Lesson 1 In-Class Discussion ✅

maxho · April 23, 2020, 5:23am

get_transforms() is imported from here - https://docs.fast.ai/vision.transform.html#get_transforms
the arguments are optional if the argument is assigned a default value as seen here

from_name_re ( path : PathOrStr , fnames : FilePathList , pat : str , valid_pct : float = 0.2 , **** kwargs ** )

valid_pct has a default value (0.2) assigned to it

Check out what **kwags are here - 1. *args and **kwargs — Python Tips 0.1 documentation
You’re probably gonna need to understand Python well

termith · April 23, 2020, 10:51am

I am playing around with Caltech Birds Dataset.

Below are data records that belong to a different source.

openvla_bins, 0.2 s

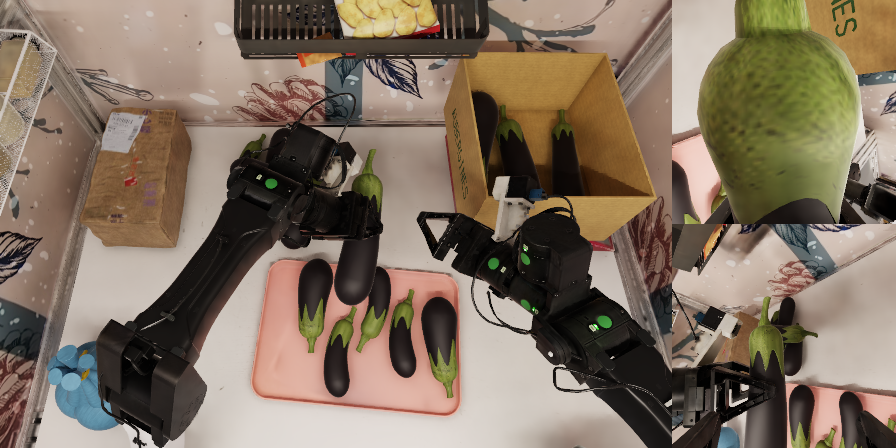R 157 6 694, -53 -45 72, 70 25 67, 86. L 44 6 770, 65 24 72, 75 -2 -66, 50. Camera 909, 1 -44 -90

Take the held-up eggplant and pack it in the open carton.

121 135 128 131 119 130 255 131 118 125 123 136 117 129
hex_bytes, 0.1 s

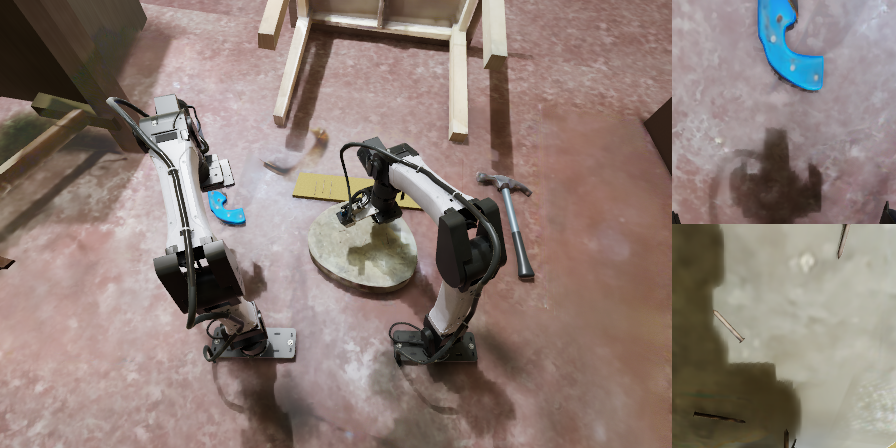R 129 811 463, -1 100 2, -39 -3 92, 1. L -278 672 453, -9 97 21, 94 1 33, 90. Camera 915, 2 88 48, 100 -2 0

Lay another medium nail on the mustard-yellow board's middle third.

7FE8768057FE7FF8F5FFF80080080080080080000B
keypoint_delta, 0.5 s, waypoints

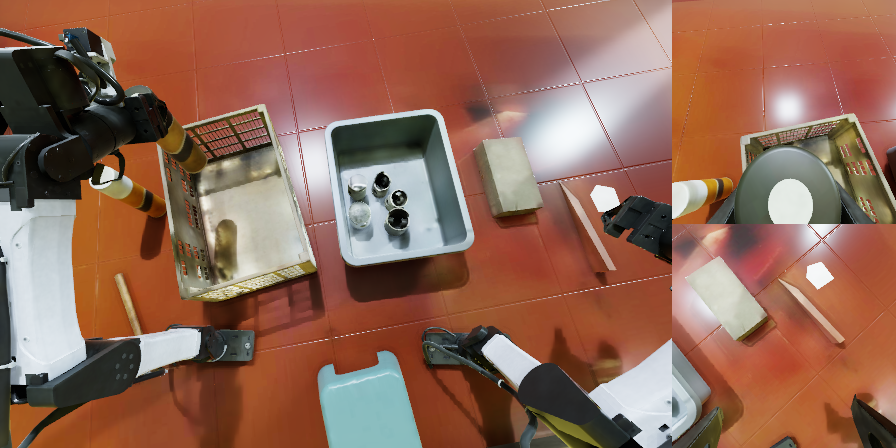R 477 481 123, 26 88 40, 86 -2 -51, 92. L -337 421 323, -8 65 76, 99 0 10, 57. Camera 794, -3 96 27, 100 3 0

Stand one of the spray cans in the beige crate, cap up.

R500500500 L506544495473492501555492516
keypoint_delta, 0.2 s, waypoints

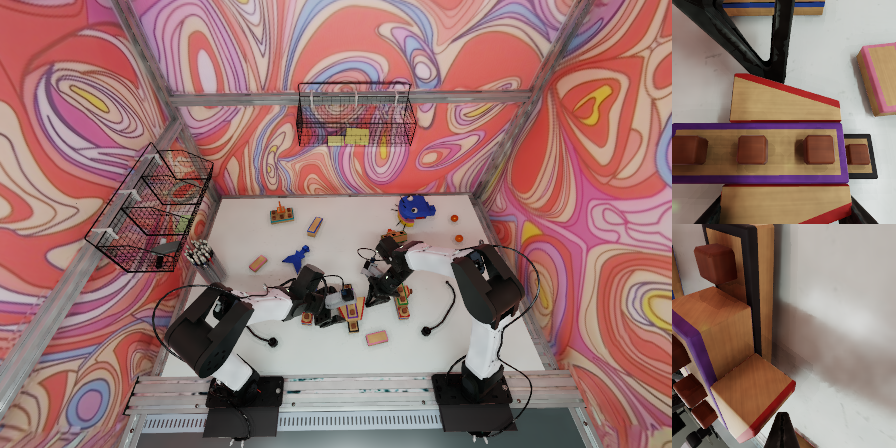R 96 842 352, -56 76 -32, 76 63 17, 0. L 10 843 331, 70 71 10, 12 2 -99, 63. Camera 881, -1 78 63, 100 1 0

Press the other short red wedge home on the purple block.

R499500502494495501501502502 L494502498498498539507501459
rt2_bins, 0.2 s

In first I’ve tried copy-paste approach. It wasn’t good enough, so I make bigger classes based on general birds titles and use stratification (so every class is presented either in train and validation dataset with given proportion), maybe ImageDataBunch do it itself, I don’t know. I’ve used my script for it.

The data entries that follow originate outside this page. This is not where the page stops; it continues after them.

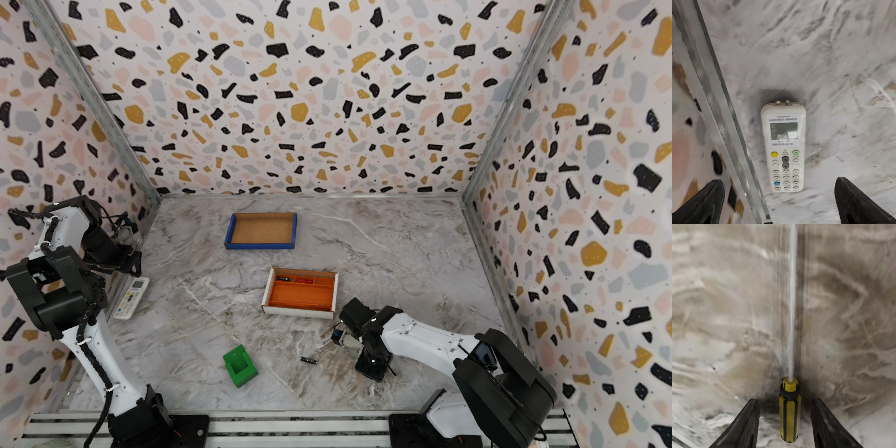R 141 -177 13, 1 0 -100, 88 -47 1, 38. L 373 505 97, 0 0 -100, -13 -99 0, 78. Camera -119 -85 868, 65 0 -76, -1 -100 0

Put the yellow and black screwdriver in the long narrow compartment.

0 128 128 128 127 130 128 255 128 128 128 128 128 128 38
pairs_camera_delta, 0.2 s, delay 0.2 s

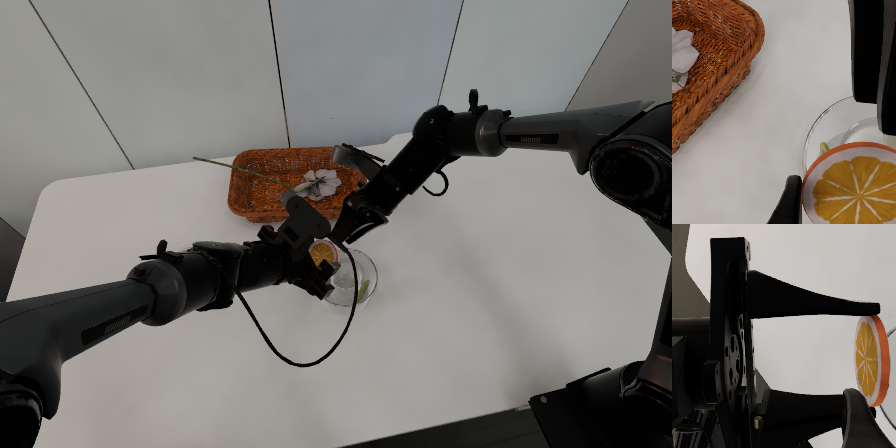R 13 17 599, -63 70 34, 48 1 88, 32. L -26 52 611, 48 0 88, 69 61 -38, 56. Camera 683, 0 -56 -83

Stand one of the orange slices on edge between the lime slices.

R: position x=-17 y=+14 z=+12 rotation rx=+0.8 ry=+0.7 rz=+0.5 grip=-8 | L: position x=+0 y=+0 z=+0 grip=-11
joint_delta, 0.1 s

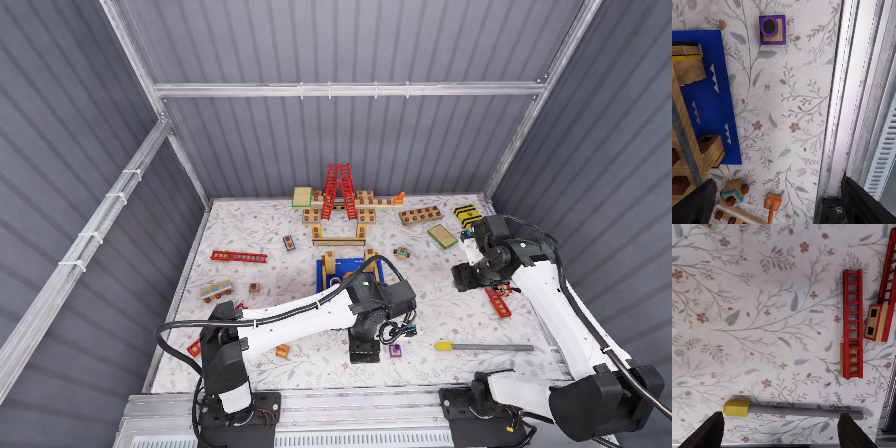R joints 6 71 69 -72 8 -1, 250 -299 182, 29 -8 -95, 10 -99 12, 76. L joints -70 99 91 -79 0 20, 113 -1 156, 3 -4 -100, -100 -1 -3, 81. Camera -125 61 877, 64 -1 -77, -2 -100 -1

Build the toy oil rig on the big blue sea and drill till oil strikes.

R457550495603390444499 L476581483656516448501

Now I want to explore bounding_boxes.txt annotations for better classification. I cropped images with another script
I works perfect on my local tests.
But when I try look on my dataset with show_batch() I get this:

I assume that where are three possible causes:

I do incorrect cropping
ImageDataBunch constructor does some additional crop on my images
show_batch() method doesn’t show full images only some region (and in dataset all images are correct)

Any ideas what is going on and how can I check it?
ImageDataBunch creation code

local_data = ImageDataBunch.from_folder(Path('./images'), ds_tfms=get_transforms(), valid='validation', size=299, bs=32).normalize(imagenet_stats)

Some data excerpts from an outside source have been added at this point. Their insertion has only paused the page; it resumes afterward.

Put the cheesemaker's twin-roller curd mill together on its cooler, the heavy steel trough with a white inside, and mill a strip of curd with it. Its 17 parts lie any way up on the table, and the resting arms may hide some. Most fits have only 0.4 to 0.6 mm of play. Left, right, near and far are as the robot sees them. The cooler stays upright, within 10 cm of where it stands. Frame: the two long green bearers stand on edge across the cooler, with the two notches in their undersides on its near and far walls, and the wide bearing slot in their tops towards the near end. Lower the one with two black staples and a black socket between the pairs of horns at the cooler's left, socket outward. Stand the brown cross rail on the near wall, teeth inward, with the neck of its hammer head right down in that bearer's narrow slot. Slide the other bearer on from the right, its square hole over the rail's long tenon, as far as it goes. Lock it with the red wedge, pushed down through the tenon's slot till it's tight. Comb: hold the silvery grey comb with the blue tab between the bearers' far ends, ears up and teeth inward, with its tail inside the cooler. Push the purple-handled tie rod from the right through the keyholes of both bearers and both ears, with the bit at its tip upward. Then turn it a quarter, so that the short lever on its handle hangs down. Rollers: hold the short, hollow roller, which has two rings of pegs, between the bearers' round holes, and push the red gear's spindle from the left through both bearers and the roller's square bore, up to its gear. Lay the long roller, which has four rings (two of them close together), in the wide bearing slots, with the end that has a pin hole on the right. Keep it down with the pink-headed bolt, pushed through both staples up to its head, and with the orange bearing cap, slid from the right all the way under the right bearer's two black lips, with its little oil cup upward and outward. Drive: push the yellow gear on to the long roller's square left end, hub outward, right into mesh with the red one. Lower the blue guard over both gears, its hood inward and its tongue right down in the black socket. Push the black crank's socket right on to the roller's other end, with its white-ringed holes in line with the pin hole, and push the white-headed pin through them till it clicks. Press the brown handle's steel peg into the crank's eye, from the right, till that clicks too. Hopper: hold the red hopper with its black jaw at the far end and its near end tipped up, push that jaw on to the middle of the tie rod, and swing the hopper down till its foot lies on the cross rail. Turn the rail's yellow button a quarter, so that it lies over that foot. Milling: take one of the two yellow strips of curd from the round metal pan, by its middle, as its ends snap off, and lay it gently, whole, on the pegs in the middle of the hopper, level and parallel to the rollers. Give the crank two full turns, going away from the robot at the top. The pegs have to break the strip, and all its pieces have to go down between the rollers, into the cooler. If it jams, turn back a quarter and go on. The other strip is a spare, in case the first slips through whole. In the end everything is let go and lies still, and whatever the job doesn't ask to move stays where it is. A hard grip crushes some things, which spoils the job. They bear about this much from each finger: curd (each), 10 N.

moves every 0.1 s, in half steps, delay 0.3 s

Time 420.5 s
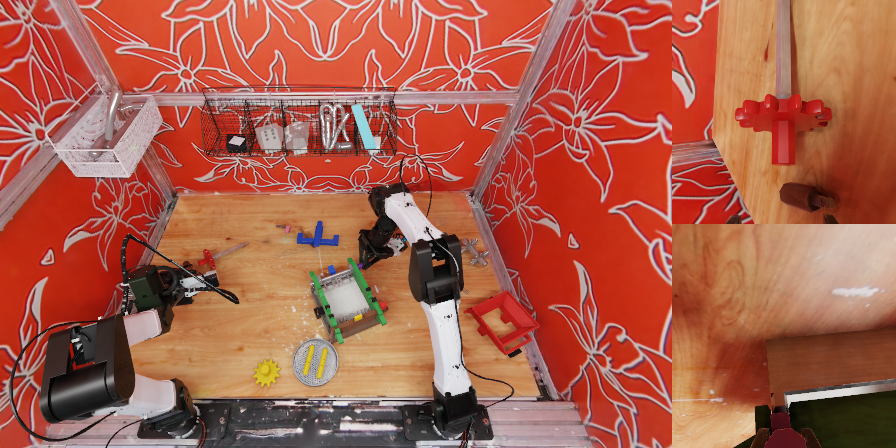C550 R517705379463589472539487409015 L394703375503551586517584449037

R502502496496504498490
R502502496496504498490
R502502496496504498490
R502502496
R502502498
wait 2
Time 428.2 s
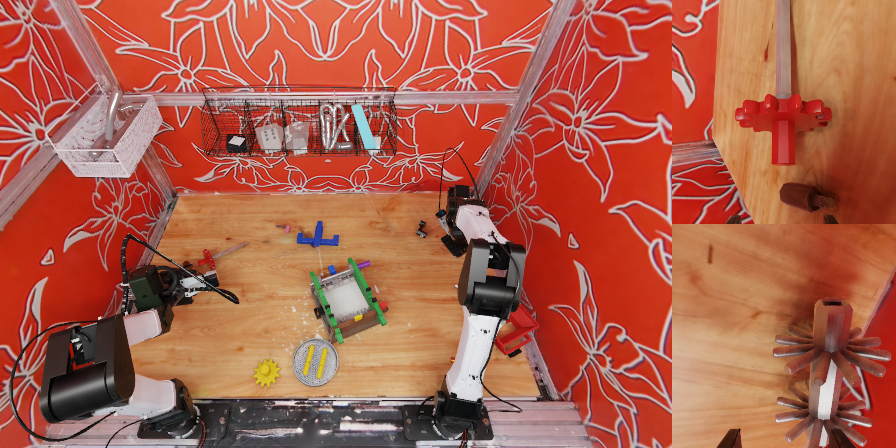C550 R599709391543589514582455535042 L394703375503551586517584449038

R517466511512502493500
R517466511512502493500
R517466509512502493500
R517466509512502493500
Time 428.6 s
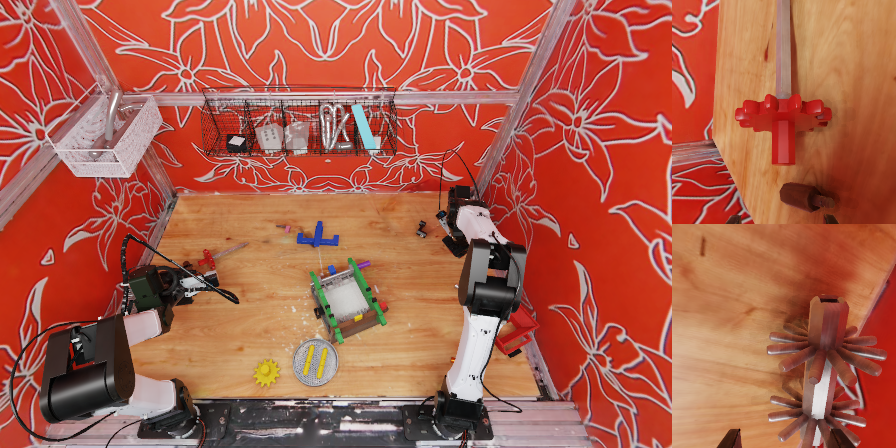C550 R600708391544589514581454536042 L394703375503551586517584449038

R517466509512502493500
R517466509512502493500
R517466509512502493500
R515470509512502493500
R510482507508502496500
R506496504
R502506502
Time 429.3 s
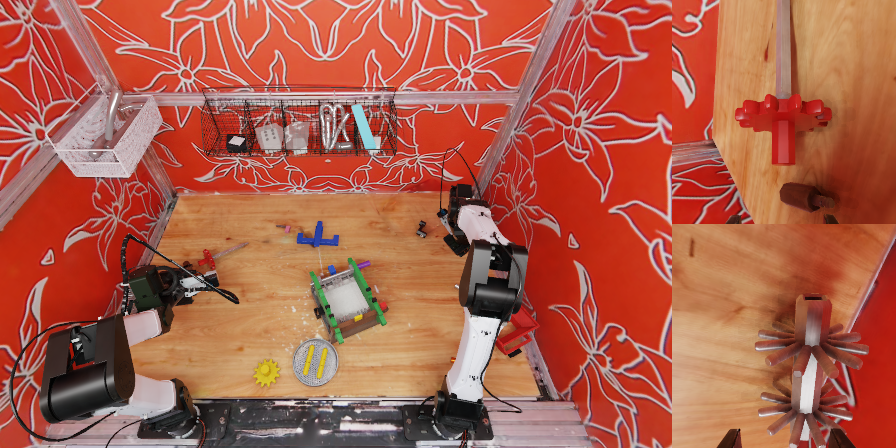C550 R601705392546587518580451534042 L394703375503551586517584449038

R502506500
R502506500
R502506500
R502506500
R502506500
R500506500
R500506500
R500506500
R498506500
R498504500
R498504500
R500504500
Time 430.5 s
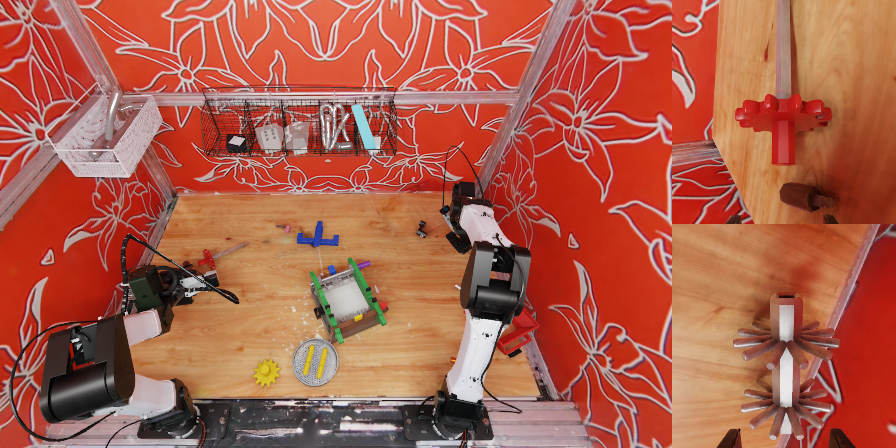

thomasSDK · April 23, 2020, 2:12pm

EDIT
The environment I was having these issues on was Gradient, still not sure why but tested out the notebook on kaggle and did not encounter any errors.

Original Post

Can anyone guide me here, working my way through lesson one and have hit a road block at The Other Data Formats section.

Specifically getting this error message when I run the Image Data From Bunch command:

tfms = get_transforms(do_flip=False)

data = ImageDataBunch.from_folder(path, ds_tfms=tfms, size=26)

/opt/conda/envs/fastai/lib/python3.6/site-packages/fastai/data_block.py:537: UserWarning: You are labelling your items with CategoryList.
Your valid set contained the following unknown labels, the corresponding items have been discarded.
7
  if getattr(ds, 'warn', False): warn(ds.warn)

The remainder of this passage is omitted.